The Left Handed Gun is a 1958 American Western film directed by Arthur Penn, in his feature directorial debut, about outlaw Billy the Kid. It stars Paul Newman as Billy and John Dehner as Pat Garrett, along with Lita Milan and Hurd Hatfield. The film attempts to portray Billy the Kid as a misunderstood youth who got mixed up in a cattle war and was dragged down by the hostile population of New Mexico.

The film is based on Gore Vidal's 1955 teleplay "The Death of Billy the Kid", which aired on The Philco-Goodyear Television Playhouse, in which Newman also played the title character. Vidal revisited and revised the material for the 1989 TV movie titled Billy the Kid. The title refers to the belief that Billy the Kid was left handed, and he shoots left-handed in the film, though this was a false conclusion drawn from a reversed photograph.

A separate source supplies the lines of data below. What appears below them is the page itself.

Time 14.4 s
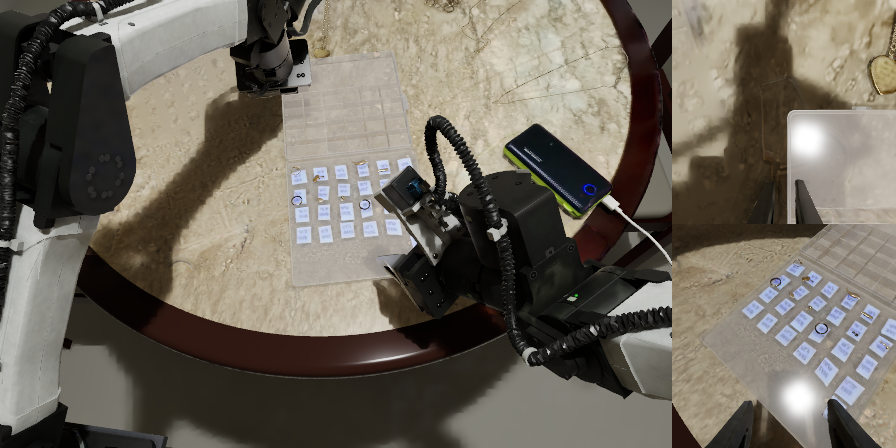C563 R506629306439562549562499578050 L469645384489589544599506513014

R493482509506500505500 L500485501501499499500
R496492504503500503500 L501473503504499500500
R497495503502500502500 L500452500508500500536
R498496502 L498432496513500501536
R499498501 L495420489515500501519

The Left Handed Gun was released by Warner Bros. on May 7, 1958.

==Plot==
Drifter William Bonney, known as "Billy The Kid", befriends a cattle boss named John Tunstall, who is known as "The Englishman". Tunstall is murdered by corrupt rival cattlemen led by the local sheriff in the Lincoln County War. Bonney plans to avenge the crime by hunting down those responsible and killing them in provoked gunfights. His violent actions endanger his surviving friends and the territorial amnesty proclaimed by New Mexico Territory governor Lew Wallace. Billy's former friend, Pat Garrett, becomes a sheriff and sets out to hunt him down.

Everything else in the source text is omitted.